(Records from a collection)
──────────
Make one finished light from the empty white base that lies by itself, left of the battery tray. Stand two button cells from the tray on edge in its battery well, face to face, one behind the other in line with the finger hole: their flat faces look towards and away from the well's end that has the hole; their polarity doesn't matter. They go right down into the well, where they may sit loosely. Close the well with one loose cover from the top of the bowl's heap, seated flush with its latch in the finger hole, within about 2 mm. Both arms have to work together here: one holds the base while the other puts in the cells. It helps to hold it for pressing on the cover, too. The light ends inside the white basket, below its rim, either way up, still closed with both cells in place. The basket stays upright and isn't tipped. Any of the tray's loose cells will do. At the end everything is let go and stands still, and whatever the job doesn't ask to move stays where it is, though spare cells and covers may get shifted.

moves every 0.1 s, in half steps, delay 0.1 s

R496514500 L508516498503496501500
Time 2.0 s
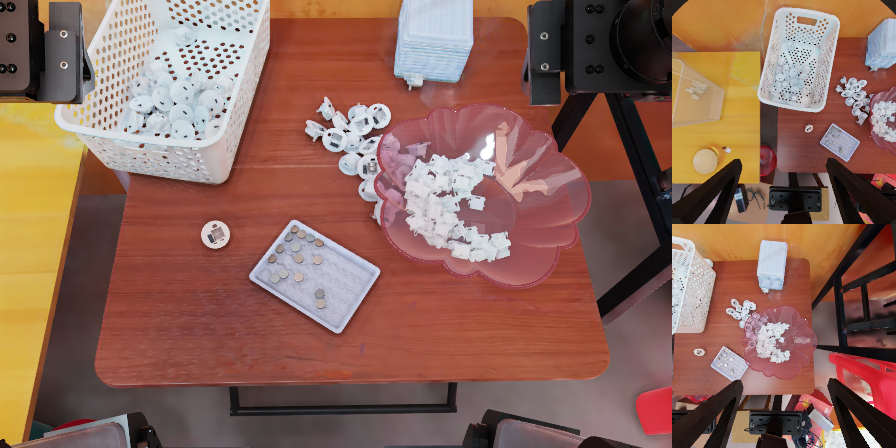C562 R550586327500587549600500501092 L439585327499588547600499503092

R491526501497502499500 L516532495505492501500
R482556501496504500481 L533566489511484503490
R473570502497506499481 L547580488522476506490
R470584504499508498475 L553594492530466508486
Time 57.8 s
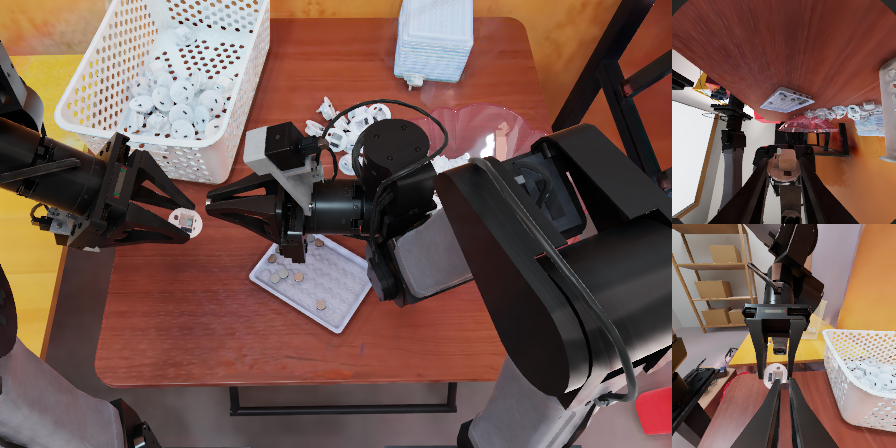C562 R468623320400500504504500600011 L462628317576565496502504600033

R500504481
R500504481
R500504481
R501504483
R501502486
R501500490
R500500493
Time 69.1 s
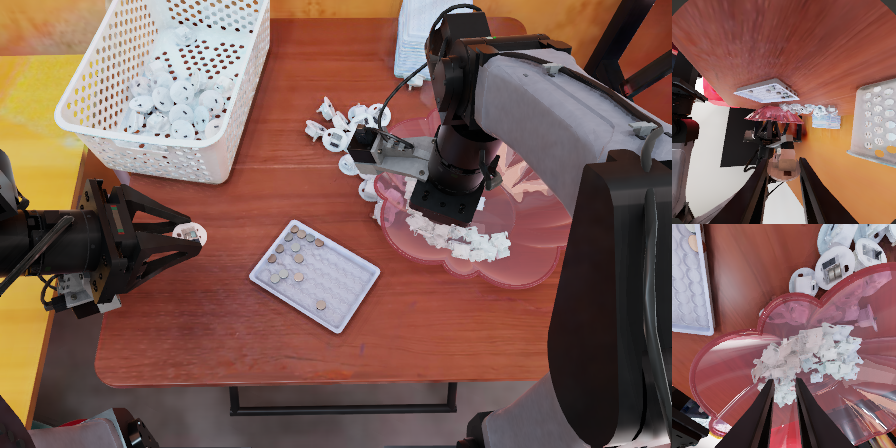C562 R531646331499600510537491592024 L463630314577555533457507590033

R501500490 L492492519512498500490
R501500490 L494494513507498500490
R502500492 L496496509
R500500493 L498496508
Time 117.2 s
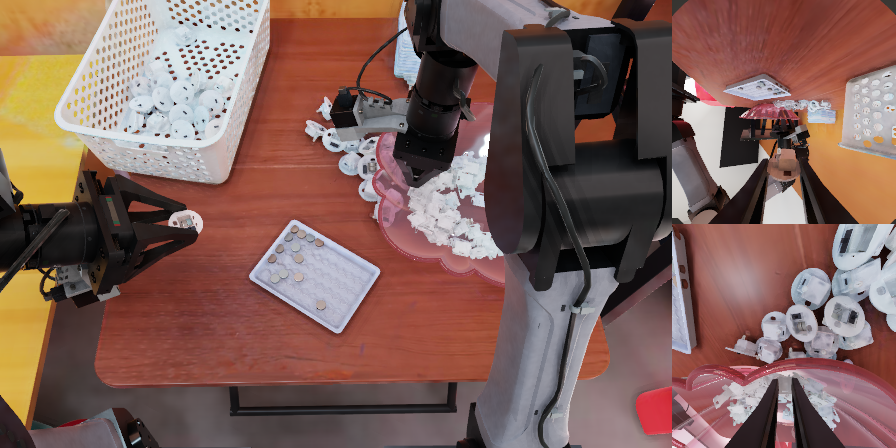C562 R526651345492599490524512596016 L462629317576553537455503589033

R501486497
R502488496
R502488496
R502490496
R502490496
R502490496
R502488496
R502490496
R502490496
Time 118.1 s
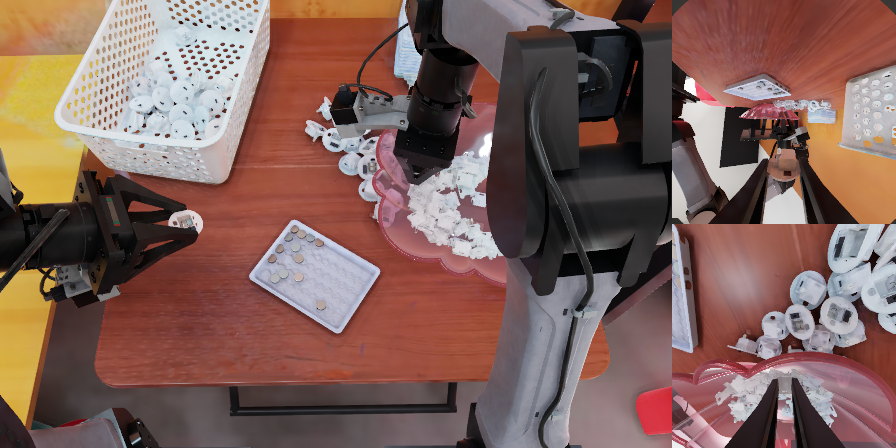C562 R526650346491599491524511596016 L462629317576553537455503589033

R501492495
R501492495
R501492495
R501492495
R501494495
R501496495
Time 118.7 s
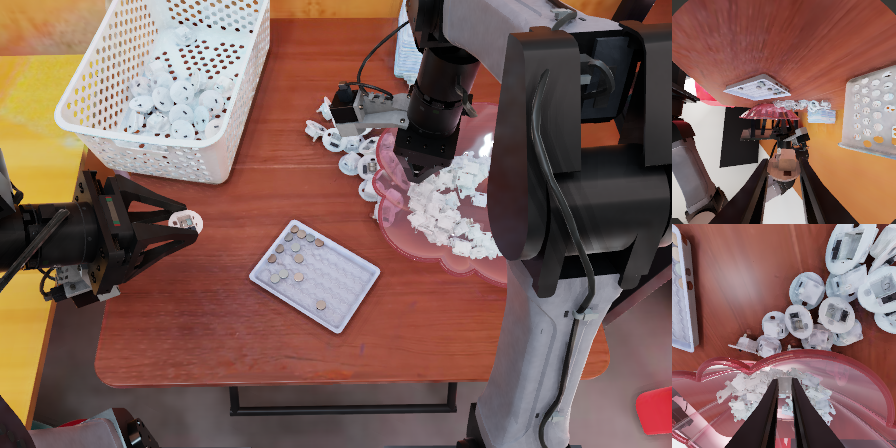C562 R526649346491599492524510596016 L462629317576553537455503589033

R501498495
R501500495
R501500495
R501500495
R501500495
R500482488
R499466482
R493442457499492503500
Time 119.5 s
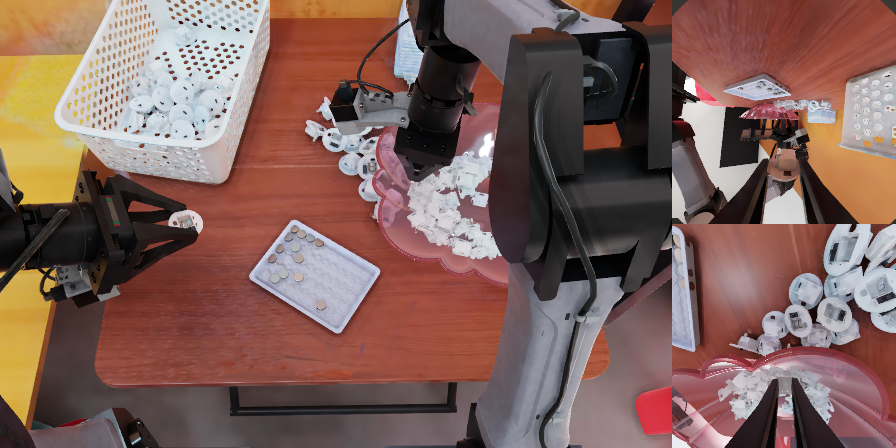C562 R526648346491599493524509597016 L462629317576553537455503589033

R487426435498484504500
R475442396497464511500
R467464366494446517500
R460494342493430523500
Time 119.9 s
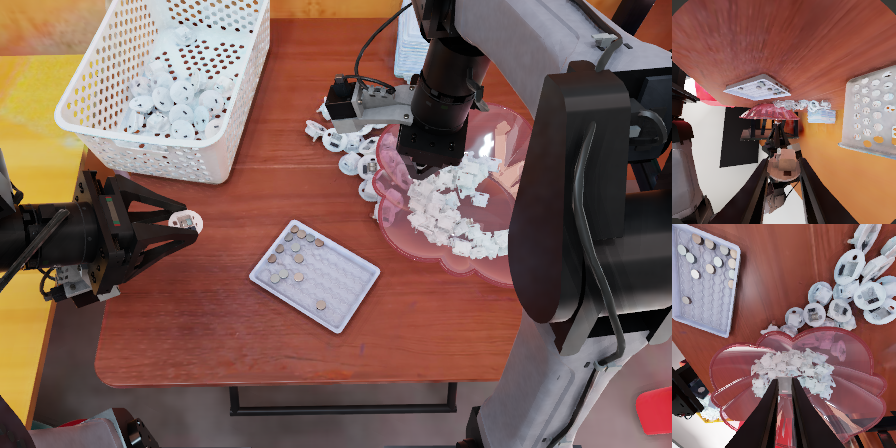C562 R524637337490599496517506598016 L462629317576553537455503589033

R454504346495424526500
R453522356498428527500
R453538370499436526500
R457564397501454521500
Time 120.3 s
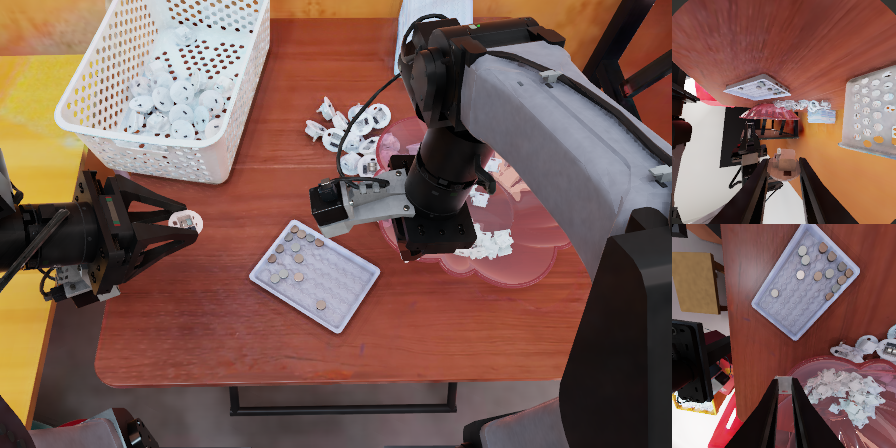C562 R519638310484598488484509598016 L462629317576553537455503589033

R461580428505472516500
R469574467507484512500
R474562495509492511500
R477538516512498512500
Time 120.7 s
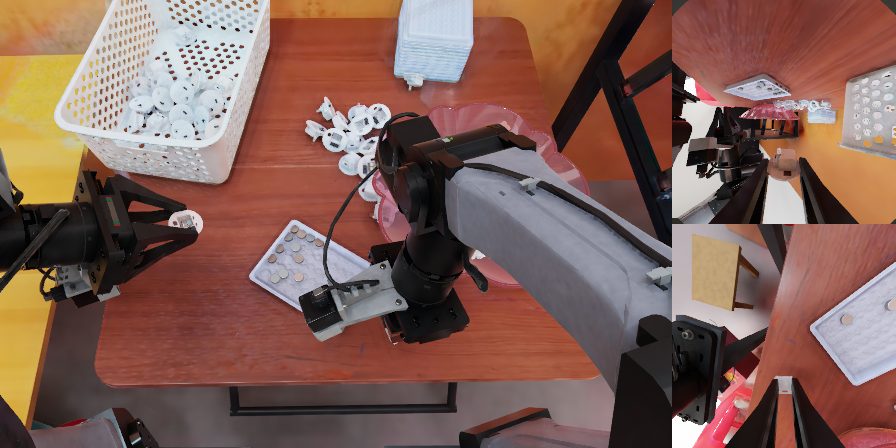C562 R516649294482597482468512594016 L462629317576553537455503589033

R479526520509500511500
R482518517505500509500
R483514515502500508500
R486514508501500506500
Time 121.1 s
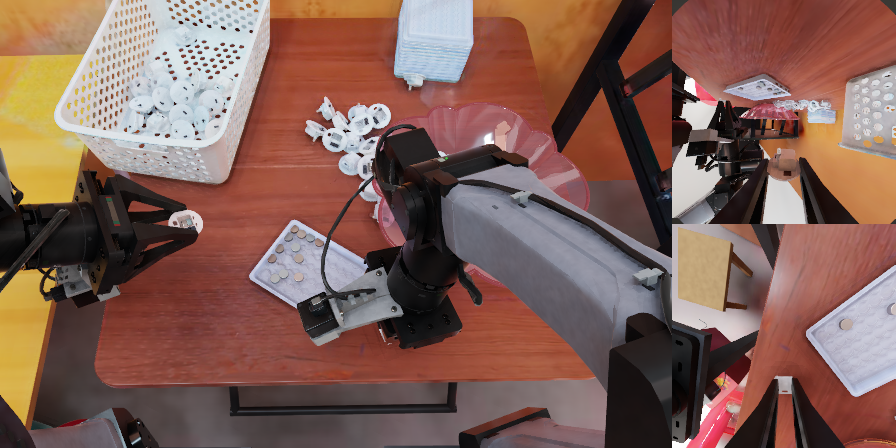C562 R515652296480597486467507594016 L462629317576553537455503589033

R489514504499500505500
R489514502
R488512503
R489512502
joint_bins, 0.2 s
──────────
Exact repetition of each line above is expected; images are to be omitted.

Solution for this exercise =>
Make one finished light from the empty white base that lies by itself, left of the battery tray. Stand two button cells from the tray on edge in its battery well, face to face, one behind the other in line with the finger hole: their flat faces look towards and away from the well's end that has the hole; their polarity doesn't matter. They go right down into the well, where they may sit loosely. Close the well with one loose cover from the top of the bowl's heap, seated flush with its latch in the finger hole, within about 2 mm. Both arms have to work together here: one holds the base while the other puts in the cells. It helps to hold it for pressing on the cover, too. The light ends inside the white basket, below its rim, either way up, still closed with both cells in place. The basket stays upright and isn't tipped. Any of the tray's loose cells will do. At the end everything is let go and stands still, and whatever the job doesn't ask to move stays where it is, though spare cells and covers may get shifted.

moves every 0.1 s, in half steps, delay 0.1 s

R496514500 L508516498503496501500
Time 2.0 s
C562 R550586327500587549600500501092 L439585327499588547600499503092

R491526501497502499500 L516532495505492501500
R482556501496504500481 L533566489511484503490
R473570502497506499481 L547580488522476506490
R470584504499508498475 L553594492530466508486
Time 57.8 s
C562 R468623320400500504504500600011 L462628317576565496502504600033

R500504481
R500504481
R500504481
R501504483
R501502486
R501500490
R500500493
Time 69.1 s
C562 R531646331499600510537491592024 L463630314577555533457507590033

R501500490 L492492519512498500490
R501500490 L494494513507498500490
R502500492 L496496509
R500500493 L498496508
Time 117.2 s
C562 R526651345492599490524512596016 L462629317576553537455503589033

R501486497
R502488496
R502488496
R502490496
R502490496
R502490496
R502488496
R502490496
R502490496
Time 118.1 s
C562 R526650346491599491524511596016 L462629317576553537455503589033

R501492495
R501492495
R501492495
R501492495
R501494495
R501496495
Time 118.7 s
C562 R526649346491599492524510596016 L462629317576553537455503589033

R501498495
R501500495
R501500495
R501500495
R501500495
R500482488
R499466482
R493442457499492503500
Time 119.5 s
C562 R526648346491599493524509597016 L462629317576553537455503589033

R487426435498484504500
R475442396497464511500
R467464366494446517500
R460494342493430523500
Time 119.9 s
C562 R524637337490599496517506598016 L462629317576553537455503589033

R454504346495424526500
R453522356498428527500
R453538370499436526500
R457564397501454521500
Time 120.3 s
C562 R519638310484598488484509598016 L462629317576553537455503589033

R461580428505472516500
R469574467507484512500
R474562495509492511500
R477538516512498512500
Time 120.7 s
C562 R516649294482597482468512594016 L462629317576553537455503589033

R479526520509500511500
R482518517505500509500
R483514515502500508500
R486514508501500506500
Time 121.1 s
C562 R515652296480597486467507594016 L462629317576553537455503589033

R489514504499500505500
R489514502
R488512503
R489512502
joint_bins, 0.2 s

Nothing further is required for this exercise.